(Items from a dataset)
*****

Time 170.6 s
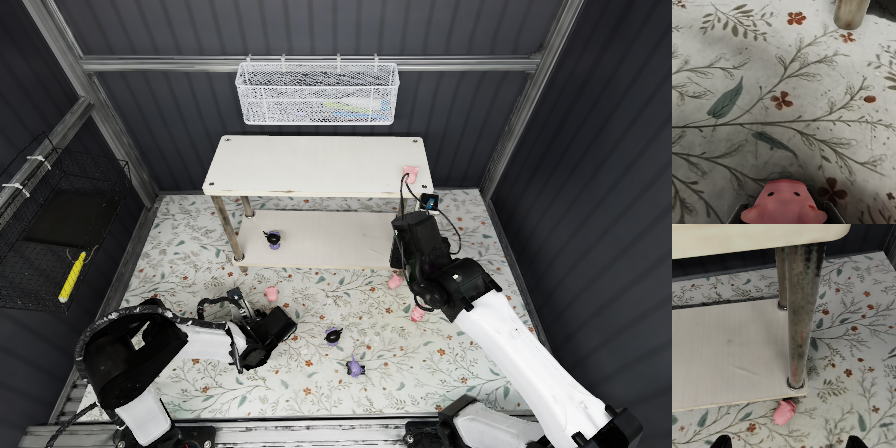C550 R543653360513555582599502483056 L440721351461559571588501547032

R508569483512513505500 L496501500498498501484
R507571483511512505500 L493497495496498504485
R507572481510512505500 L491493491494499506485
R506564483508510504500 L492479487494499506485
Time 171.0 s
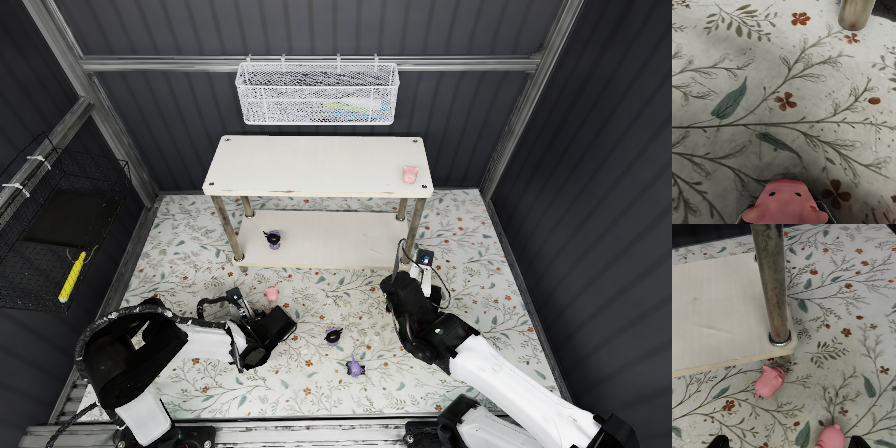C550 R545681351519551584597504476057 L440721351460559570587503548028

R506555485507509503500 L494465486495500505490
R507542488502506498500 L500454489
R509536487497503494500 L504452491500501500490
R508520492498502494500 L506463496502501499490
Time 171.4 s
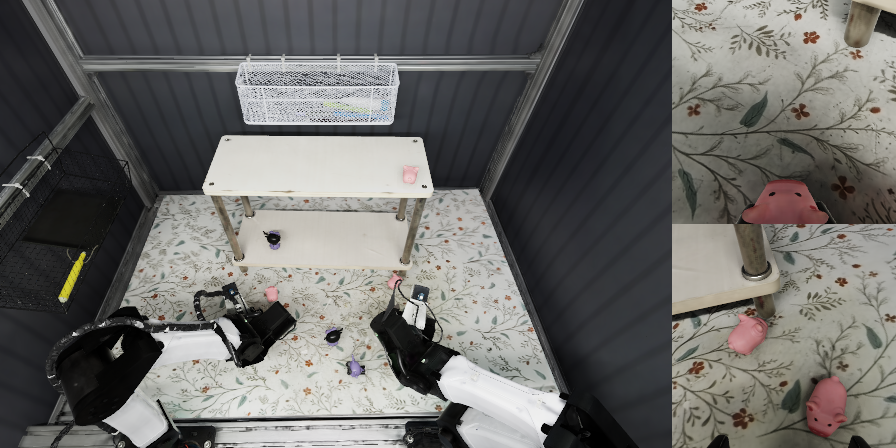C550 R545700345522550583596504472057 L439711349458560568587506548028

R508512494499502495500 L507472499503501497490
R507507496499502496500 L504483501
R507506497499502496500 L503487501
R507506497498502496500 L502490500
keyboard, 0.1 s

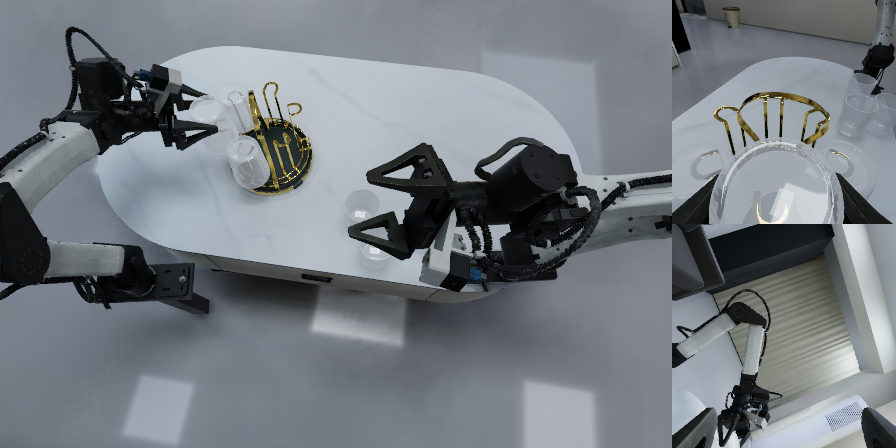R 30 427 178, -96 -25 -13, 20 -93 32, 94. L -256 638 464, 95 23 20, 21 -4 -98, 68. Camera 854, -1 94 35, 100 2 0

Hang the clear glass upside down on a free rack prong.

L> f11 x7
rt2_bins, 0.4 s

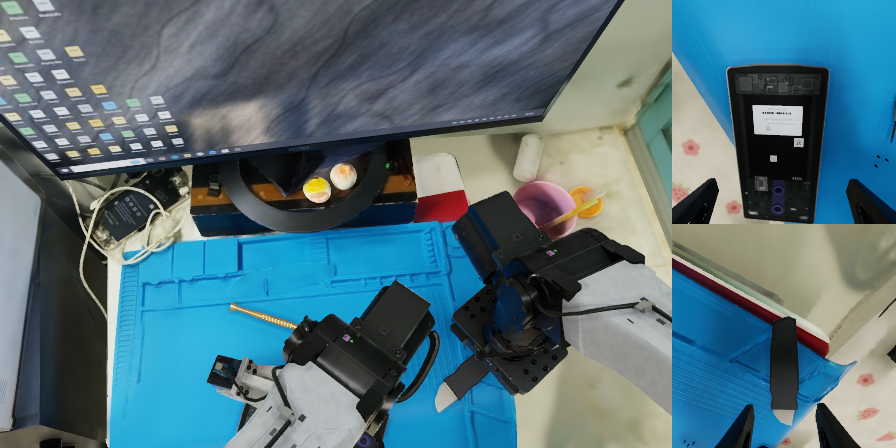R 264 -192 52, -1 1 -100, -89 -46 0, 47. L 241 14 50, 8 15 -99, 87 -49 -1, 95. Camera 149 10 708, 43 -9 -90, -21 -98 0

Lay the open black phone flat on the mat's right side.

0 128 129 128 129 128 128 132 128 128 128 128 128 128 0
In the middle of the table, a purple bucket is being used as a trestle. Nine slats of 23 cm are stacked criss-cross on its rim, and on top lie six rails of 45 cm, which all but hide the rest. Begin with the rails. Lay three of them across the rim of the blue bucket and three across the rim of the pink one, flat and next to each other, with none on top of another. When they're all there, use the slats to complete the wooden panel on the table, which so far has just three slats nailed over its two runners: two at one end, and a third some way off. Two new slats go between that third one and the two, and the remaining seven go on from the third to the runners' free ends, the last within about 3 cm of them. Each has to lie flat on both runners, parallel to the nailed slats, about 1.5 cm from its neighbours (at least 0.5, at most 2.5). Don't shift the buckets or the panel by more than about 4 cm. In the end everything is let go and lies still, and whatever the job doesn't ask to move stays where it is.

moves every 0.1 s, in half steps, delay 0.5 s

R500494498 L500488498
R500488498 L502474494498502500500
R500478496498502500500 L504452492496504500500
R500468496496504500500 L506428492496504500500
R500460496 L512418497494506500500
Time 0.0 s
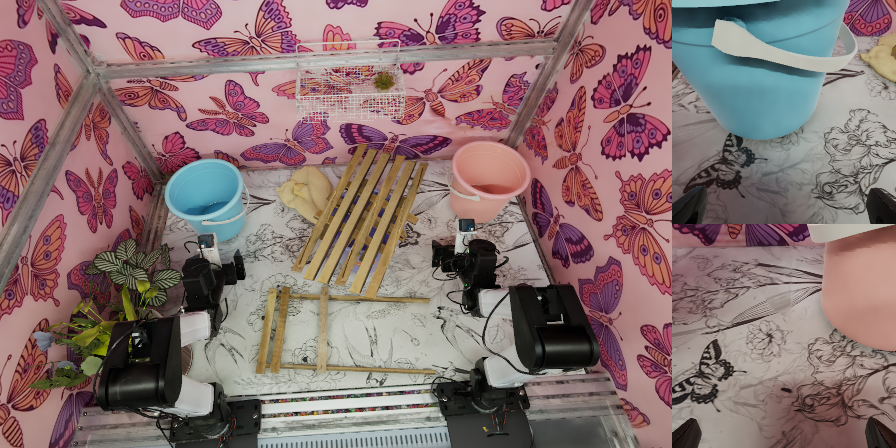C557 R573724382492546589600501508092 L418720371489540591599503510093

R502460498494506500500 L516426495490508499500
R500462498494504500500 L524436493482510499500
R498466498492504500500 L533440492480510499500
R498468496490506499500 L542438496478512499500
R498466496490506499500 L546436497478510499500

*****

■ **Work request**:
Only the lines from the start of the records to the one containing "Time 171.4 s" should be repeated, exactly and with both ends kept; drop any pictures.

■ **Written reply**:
Time 170.6 s
C550 R543653360513555582599502483056 L440721351461559571588501547032

R508569483512513505500 L496501500498498501484
R507571483511512505500 L493497495496498504485
R507572481510512505500 L491493491494499506485
R506564483508510504500 L492479487494499506485
Time 171.0 s
C550 R545681351519551584597504476057 L440721351460559570587503548028

R506555485507509503500 L494465486495500505490
R507542488502506498500 L500454489
R509536487497503494500 L504452491500501500490
R508520492498502494500 L506463496502501499490
Time 171.4 s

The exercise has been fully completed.